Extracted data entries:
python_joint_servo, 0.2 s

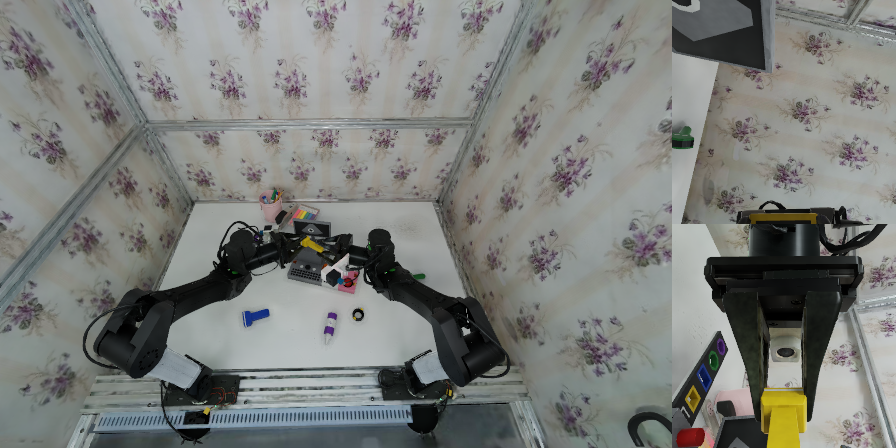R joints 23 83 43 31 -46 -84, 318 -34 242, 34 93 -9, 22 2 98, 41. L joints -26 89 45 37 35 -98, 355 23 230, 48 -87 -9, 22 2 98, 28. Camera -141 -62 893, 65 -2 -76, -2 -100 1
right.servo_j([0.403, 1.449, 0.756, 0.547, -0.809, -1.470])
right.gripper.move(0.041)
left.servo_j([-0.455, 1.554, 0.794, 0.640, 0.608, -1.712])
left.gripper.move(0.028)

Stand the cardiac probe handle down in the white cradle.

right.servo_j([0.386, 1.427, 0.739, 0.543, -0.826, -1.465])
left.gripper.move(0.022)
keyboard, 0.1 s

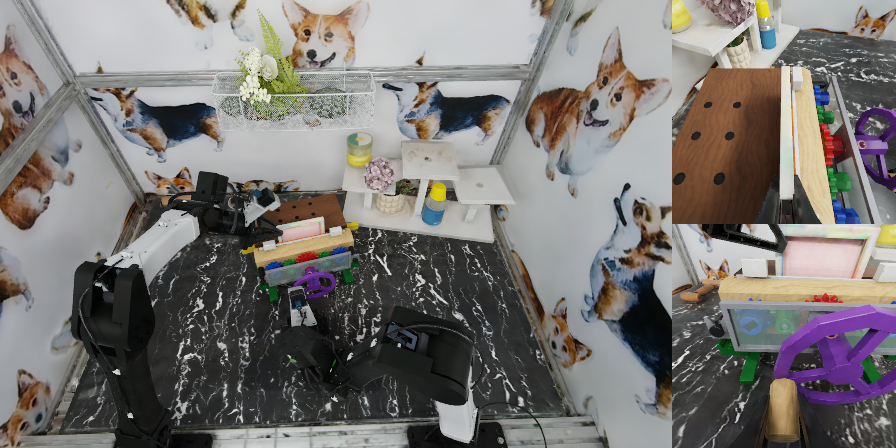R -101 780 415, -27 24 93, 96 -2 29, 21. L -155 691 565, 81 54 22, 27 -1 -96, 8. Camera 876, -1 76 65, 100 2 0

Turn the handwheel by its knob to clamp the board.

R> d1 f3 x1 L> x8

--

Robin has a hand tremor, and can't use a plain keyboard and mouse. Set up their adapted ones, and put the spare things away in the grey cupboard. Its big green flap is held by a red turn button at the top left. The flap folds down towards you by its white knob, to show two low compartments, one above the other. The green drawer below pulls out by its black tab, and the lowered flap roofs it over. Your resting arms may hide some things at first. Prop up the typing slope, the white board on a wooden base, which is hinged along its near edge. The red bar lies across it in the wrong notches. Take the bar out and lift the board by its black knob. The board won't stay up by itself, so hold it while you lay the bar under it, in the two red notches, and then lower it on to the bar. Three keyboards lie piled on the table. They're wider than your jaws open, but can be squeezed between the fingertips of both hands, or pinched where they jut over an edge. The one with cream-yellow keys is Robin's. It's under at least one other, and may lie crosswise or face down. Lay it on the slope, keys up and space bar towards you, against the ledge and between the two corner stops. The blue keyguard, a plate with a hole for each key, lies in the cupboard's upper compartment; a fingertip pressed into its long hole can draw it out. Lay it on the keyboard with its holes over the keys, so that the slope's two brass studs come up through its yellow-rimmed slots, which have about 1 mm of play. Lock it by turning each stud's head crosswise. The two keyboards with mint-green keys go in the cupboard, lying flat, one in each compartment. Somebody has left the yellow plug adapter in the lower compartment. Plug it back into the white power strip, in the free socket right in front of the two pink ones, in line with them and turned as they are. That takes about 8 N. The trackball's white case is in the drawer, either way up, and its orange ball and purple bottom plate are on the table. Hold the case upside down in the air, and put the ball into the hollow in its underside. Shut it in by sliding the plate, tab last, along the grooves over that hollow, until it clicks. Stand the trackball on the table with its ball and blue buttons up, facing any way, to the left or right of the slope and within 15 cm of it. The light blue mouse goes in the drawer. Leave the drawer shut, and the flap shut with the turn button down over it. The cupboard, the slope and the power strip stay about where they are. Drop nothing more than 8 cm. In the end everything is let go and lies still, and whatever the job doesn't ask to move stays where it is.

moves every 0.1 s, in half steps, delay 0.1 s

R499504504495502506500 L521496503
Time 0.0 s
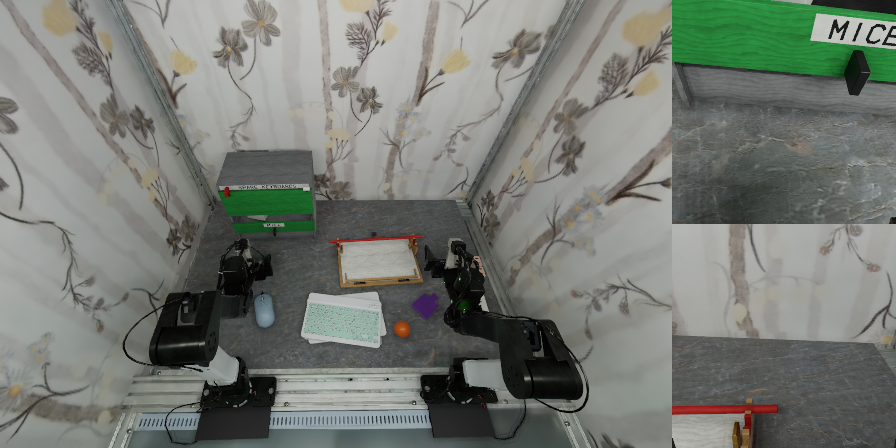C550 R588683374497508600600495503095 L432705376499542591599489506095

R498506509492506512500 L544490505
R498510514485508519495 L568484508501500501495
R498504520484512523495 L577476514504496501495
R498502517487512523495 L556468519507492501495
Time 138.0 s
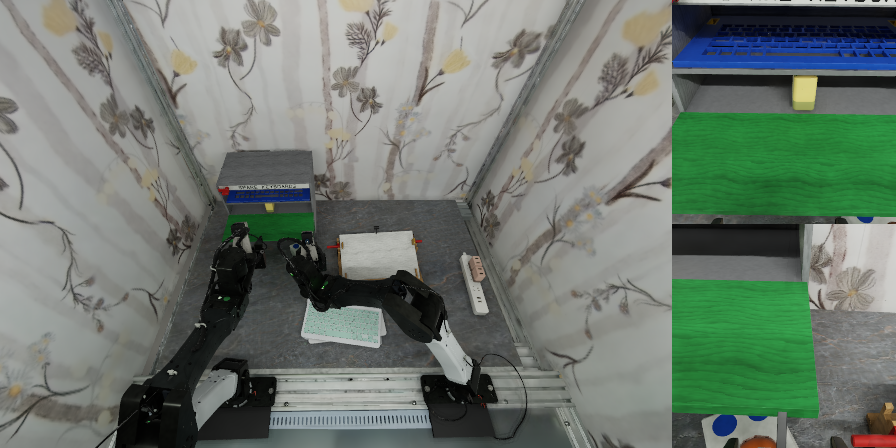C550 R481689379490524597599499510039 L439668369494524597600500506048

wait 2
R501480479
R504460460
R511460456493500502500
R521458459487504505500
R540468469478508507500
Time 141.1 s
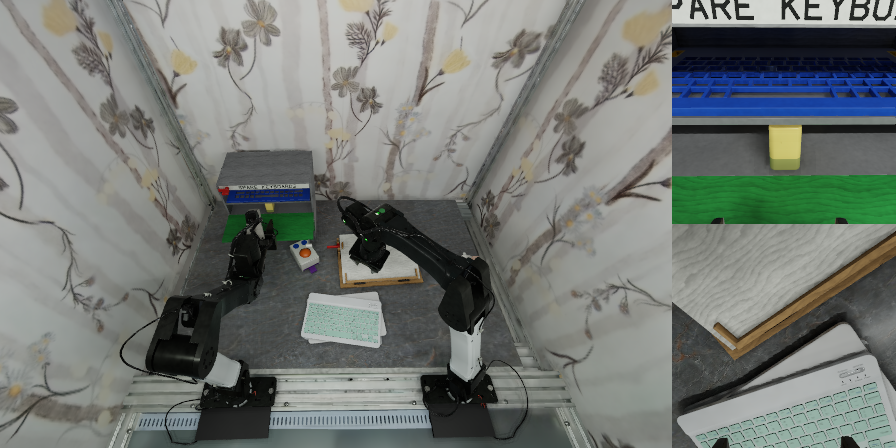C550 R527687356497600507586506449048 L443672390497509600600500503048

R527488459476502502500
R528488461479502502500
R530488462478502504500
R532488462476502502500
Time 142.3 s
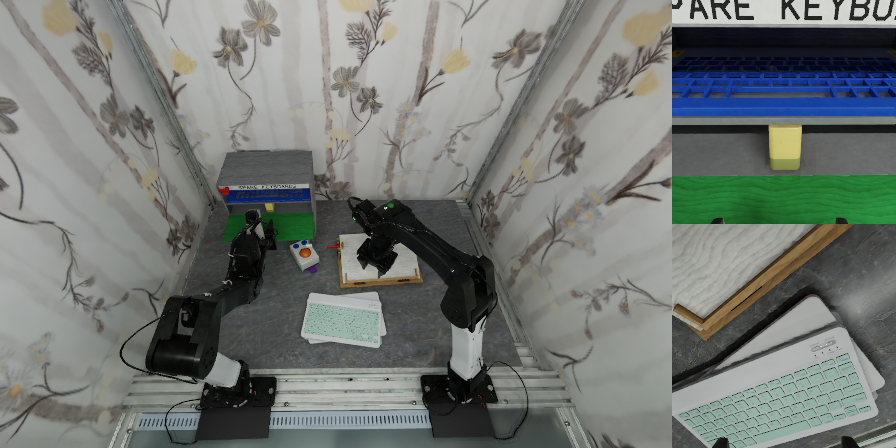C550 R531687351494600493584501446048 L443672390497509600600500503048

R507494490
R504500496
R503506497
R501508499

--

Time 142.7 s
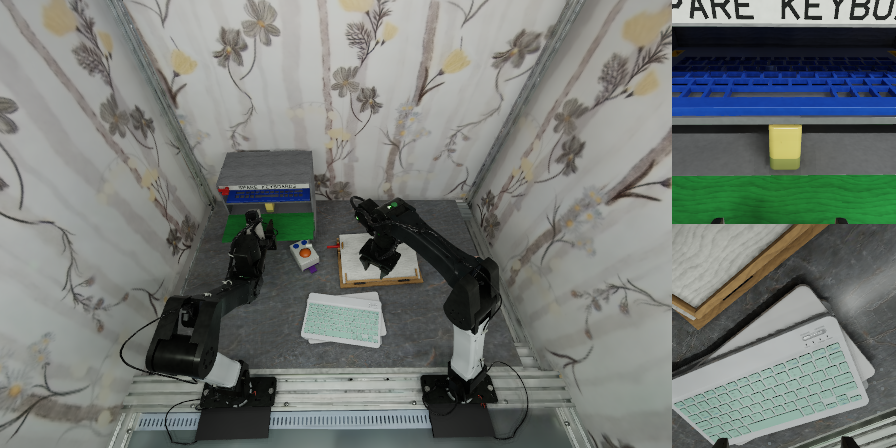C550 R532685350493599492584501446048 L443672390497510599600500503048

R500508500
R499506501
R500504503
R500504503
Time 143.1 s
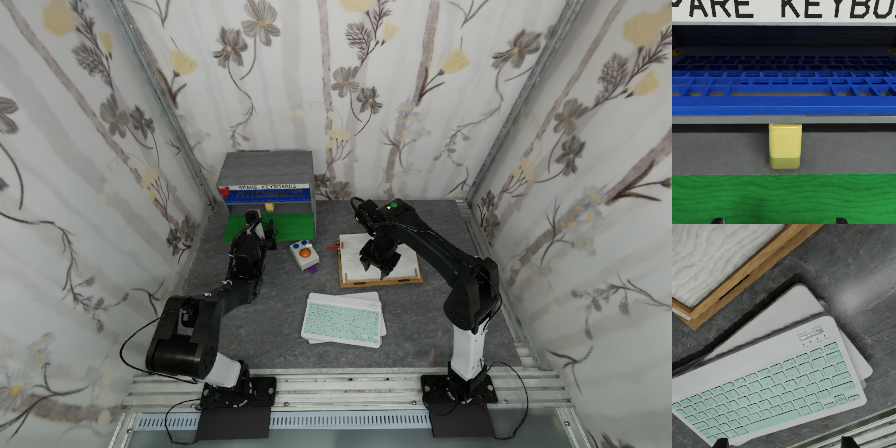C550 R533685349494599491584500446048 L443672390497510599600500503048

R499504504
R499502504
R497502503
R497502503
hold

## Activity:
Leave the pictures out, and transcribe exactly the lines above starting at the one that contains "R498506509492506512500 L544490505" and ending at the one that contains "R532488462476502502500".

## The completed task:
R498506509492506512500 L544490505
R498510514485508519495 L568484508501500501495
R498504520484512523495 L577476514504496501495
R498502517487512523495 L556468519507492501495
Time 138.0 s
C550 R481689379490524597599499510039 L439668369494524597600500506048

wait 2
R501480479
R504460460
R511460456493500502500
R521458459487504505500
R540468469478508507500
Time 141.1 s
C550 R527687356497600507586506449048 L443672390497509600600500503048

R527488459476502502500
R528488461479502502500
R530488462478502504500
R532488462476502502500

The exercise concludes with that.